The rest of this Dedication is of great interest as bearing upon the date of the composition of the play; but it has been entirely misconstrued or else it gives us false information. That matter I shall discuss in connection with the sources and composition of the play.[51] Suffice it to say here that The Knight followed The Travails of Three English Brothers, acted. June 29, 1607, and that the Robert Keysar who rescued the manuscript of The Knight from oblivion had, only in 1606 or 1607, acquired a financial interest in the Queen's Revels' Children, and was backing them during the last year of their occupancy of Blackfriars when they presented the play, and where only it was presented.

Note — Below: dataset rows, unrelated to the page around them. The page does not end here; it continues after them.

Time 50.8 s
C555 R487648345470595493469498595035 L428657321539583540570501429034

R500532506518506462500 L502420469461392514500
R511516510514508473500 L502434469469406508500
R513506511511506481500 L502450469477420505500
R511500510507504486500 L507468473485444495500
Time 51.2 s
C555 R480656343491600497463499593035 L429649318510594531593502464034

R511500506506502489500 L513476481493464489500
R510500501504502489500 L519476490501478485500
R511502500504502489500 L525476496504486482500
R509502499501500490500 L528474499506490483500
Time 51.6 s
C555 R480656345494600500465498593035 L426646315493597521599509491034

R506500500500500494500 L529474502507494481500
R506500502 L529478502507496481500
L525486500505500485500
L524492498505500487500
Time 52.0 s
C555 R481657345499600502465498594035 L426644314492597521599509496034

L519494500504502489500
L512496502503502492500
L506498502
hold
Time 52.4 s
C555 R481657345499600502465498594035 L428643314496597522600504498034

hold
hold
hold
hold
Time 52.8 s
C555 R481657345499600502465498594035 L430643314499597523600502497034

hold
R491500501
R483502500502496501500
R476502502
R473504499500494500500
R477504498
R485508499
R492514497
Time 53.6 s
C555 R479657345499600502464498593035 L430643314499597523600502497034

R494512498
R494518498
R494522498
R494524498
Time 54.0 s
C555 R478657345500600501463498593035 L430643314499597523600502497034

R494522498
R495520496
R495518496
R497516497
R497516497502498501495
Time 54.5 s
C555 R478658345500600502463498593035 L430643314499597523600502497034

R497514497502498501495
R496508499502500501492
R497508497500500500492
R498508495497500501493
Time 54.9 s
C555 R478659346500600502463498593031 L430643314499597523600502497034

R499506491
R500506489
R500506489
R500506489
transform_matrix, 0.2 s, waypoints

In the same year, 1607, both young men are writing commendatory verses for the first quarto of Ben Jonson's Volpone, which had been acted in 1605. Beaumont, with the confidence of intimacy, addresses Jonson as "Dear Friend," praises his "even work," deplores its failure with the many who "nothing can digest, but what's obscene, or barks," and implies that he forbears to make them understand its merits purely in deference to Jonson's wiser judgment,—
I would have shewn
To all the world the art which thou alone
Hast taught our tongue, the rules of time, of place
And other rites, deliver'd with the grace
Of comic style, which only is far more
Than any English stage hath known before.
But since our subtle gallants think it good
To like of nought that may be understood ...
... let us desire
They may continue, simply to admire
Fine clothes and strange words,
and offensive personalities.
Fletcher in a more epigrammatic appeal to "The true master in his art, B. Jonson," prays him to forgive friends and foes alike, and then, those "who are nor worthy to be friends or foes."